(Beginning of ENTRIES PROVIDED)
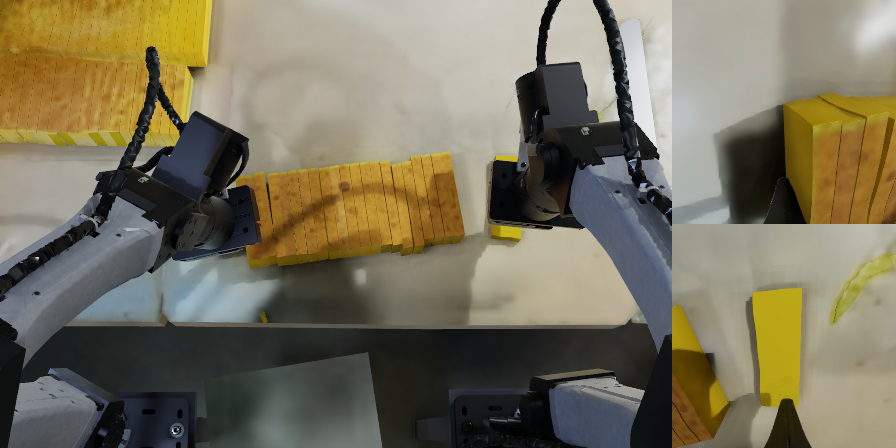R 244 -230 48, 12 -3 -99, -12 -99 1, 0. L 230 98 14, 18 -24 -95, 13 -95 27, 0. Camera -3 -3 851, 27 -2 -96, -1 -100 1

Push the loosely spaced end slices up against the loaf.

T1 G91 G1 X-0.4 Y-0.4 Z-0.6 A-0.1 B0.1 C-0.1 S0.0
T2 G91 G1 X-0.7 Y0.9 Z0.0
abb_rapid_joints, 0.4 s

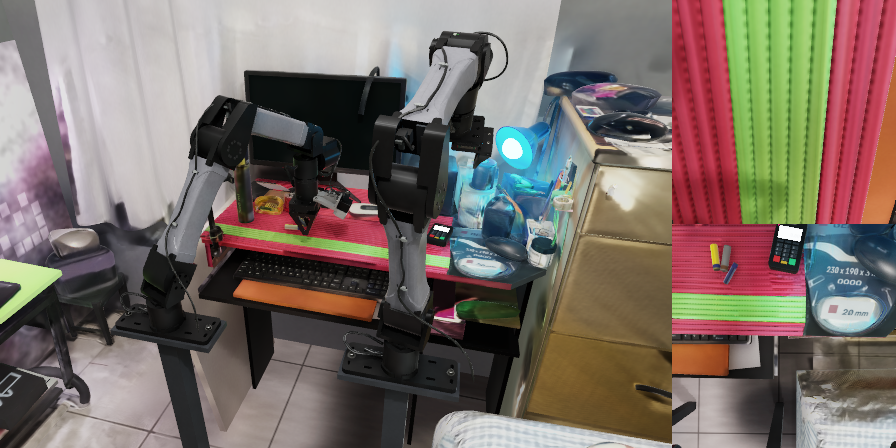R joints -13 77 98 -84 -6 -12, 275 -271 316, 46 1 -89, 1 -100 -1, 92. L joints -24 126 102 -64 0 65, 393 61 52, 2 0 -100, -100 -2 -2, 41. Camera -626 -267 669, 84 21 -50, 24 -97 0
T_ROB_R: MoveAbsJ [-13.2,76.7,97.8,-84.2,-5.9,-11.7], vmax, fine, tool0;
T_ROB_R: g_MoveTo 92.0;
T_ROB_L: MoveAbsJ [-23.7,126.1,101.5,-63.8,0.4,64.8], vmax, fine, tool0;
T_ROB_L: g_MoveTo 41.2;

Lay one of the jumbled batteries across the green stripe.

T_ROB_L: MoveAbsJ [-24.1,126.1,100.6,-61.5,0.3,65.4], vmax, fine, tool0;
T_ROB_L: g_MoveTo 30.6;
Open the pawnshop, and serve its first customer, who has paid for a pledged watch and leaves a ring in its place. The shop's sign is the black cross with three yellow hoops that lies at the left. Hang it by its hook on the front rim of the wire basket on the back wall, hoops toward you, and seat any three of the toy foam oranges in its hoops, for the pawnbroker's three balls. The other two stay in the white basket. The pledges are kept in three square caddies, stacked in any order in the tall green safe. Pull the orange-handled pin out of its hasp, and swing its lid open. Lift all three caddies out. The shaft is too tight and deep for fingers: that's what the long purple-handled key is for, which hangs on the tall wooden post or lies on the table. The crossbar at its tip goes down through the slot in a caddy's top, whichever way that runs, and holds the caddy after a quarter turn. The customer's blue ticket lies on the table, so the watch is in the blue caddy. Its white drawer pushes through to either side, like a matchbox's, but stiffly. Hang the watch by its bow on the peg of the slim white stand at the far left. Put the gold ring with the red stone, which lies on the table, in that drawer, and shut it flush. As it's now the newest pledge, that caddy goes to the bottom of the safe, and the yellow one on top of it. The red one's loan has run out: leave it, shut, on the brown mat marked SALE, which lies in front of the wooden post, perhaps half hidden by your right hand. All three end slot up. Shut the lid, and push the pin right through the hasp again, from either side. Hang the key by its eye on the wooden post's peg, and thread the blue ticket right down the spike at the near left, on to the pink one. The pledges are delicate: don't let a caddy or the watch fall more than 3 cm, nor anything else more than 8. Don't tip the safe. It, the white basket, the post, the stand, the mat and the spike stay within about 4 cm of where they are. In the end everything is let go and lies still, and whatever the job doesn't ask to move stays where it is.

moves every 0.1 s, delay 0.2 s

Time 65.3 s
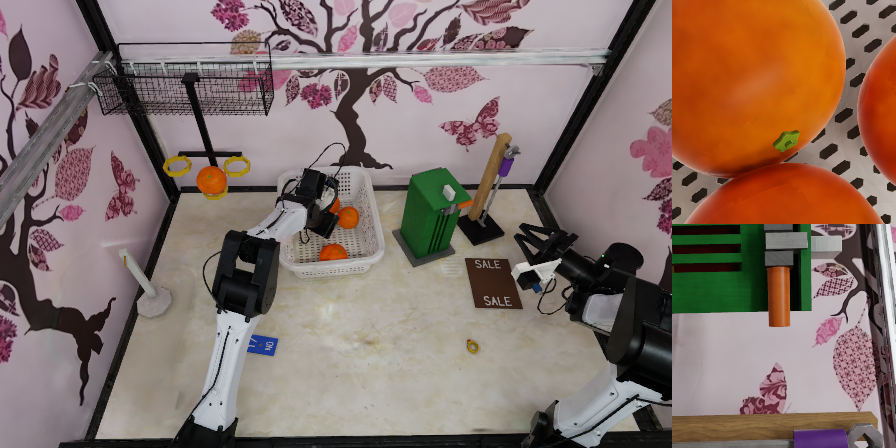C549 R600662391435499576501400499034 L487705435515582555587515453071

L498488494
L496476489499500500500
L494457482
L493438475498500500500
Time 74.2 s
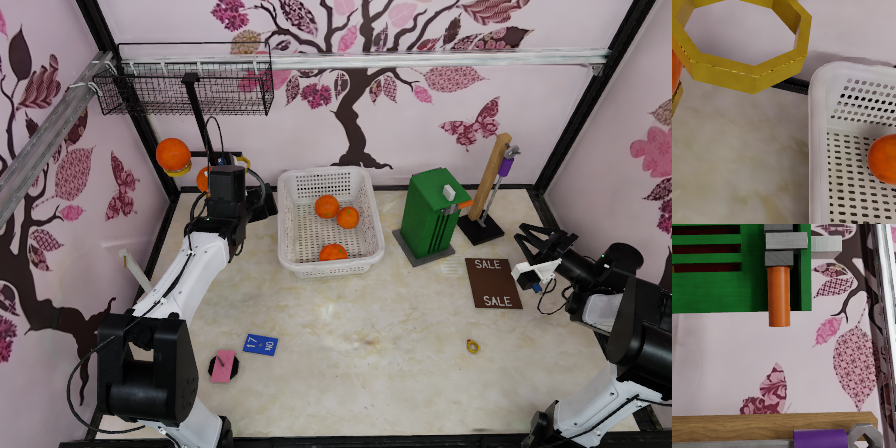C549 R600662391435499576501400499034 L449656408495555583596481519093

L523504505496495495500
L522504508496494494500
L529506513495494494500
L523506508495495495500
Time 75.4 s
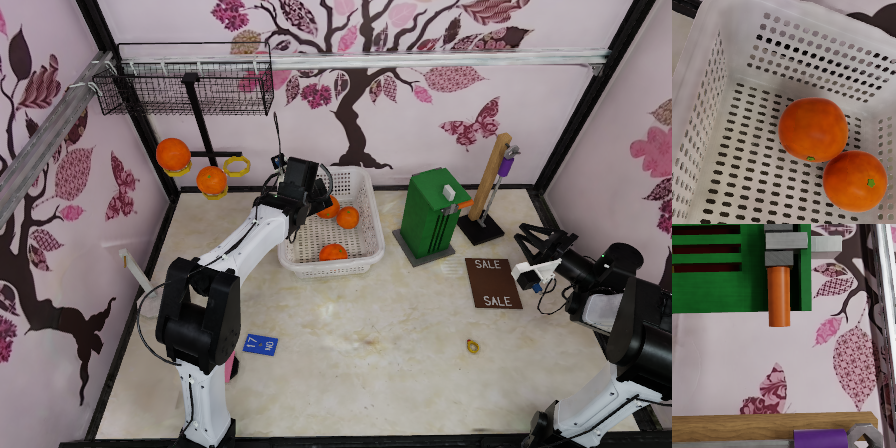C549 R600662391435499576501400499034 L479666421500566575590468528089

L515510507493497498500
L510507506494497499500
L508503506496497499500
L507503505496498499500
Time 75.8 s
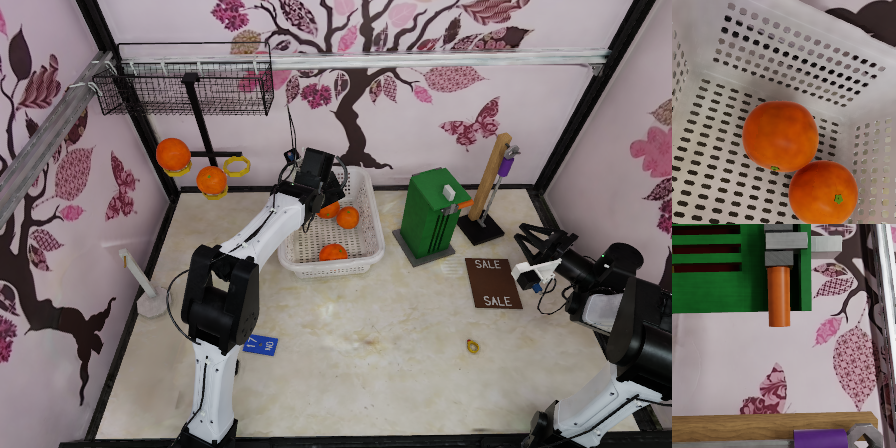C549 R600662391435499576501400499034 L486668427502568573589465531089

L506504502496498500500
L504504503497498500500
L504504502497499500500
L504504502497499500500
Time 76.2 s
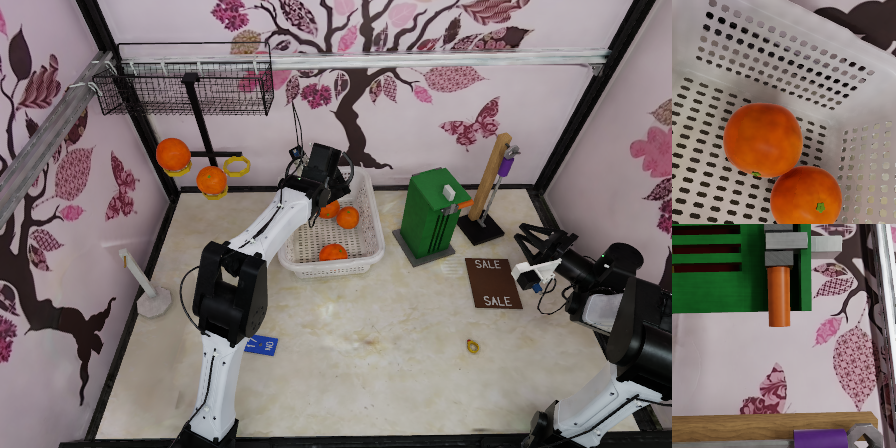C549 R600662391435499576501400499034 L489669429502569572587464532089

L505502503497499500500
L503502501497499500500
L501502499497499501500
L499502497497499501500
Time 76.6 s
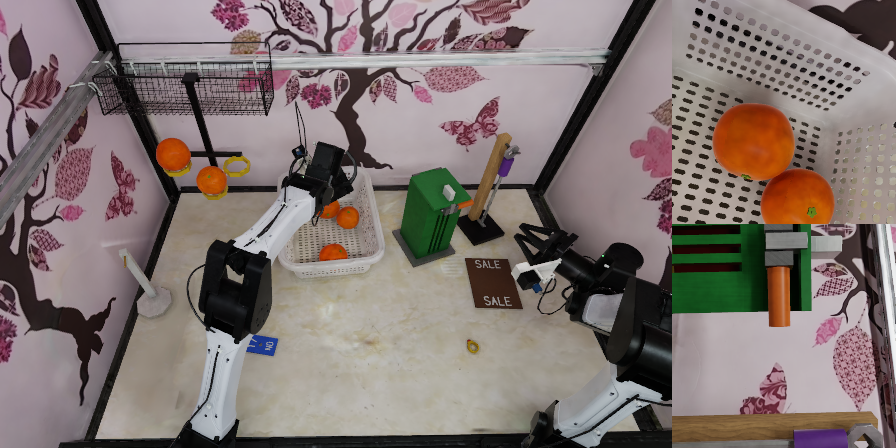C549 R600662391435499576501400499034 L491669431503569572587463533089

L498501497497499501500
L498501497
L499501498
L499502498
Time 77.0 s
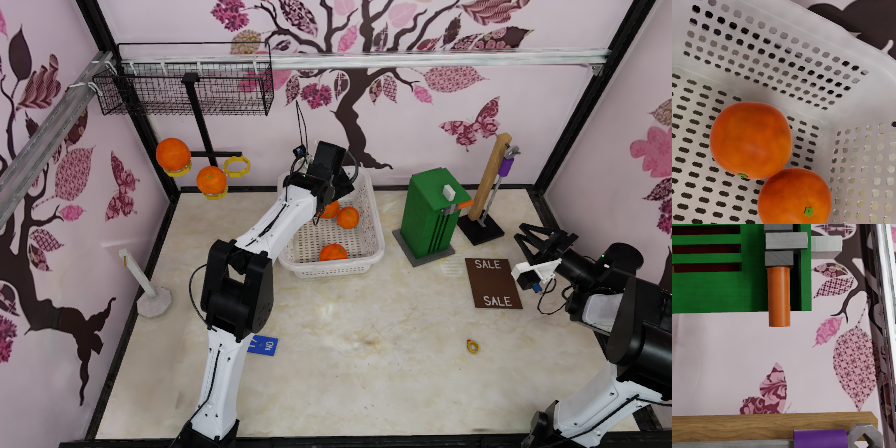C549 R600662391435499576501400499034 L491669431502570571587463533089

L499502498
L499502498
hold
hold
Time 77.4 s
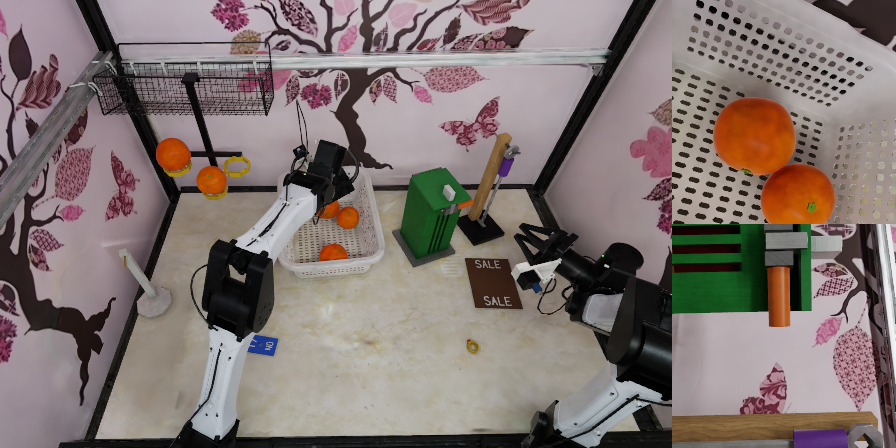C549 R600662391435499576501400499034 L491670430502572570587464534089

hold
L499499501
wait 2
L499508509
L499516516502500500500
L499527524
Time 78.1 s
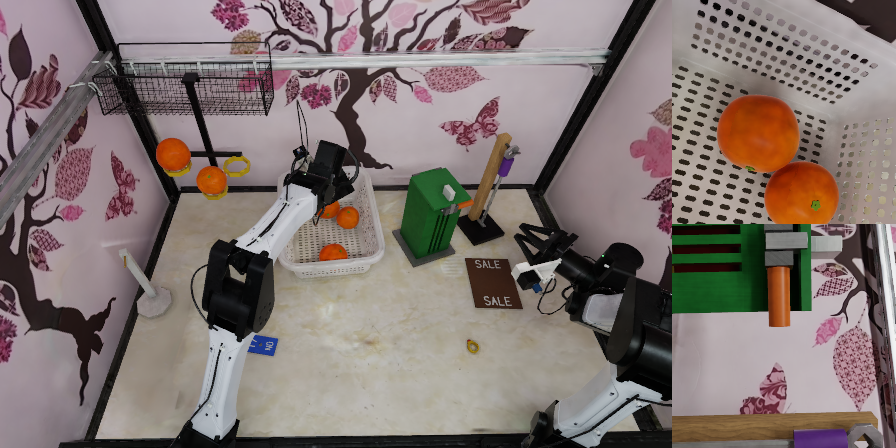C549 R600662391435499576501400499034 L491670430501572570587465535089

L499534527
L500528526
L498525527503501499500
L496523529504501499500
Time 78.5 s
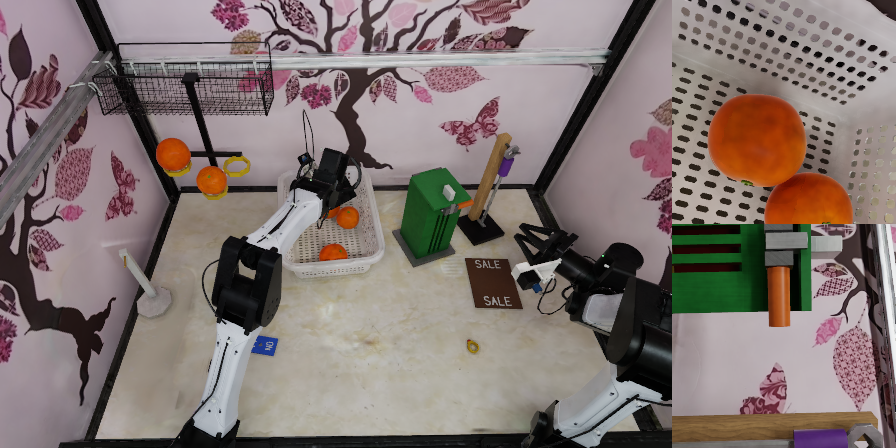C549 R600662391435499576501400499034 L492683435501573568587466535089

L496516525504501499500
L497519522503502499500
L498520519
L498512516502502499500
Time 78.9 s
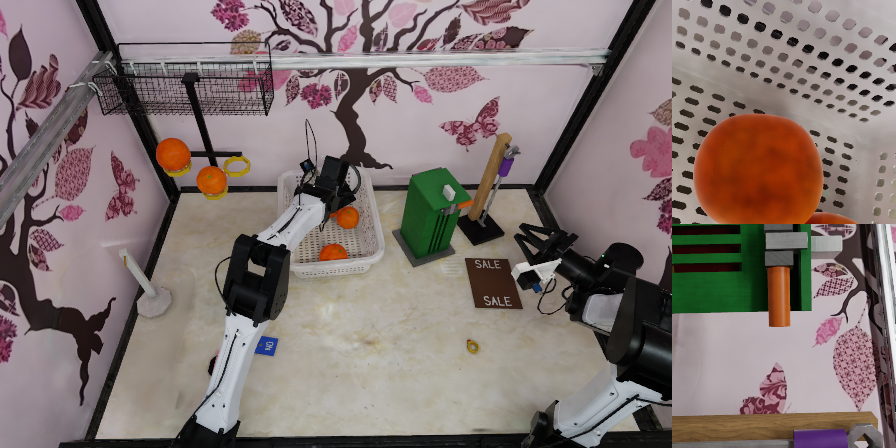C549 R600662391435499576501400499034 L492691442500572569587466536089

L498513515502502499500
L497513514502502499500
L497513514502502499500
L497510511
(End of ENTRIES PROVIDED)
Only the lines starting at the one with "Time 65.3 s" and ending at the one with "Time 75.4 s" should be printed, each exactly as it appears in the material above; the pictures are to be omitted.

Time 65.3 s
C549 R600662391435499576501400499034 L487705435515582555587515453071

L498488494
L496476489499500500500
L494457482
L493438475498500500500
Time 74.2 s
C549 R600662391435499576501400499034 L449656408495555583596481519093

L523504505496495495500
L522504508496494494500
L529506513495494494500
L523506508495495495500
Time 75.4 s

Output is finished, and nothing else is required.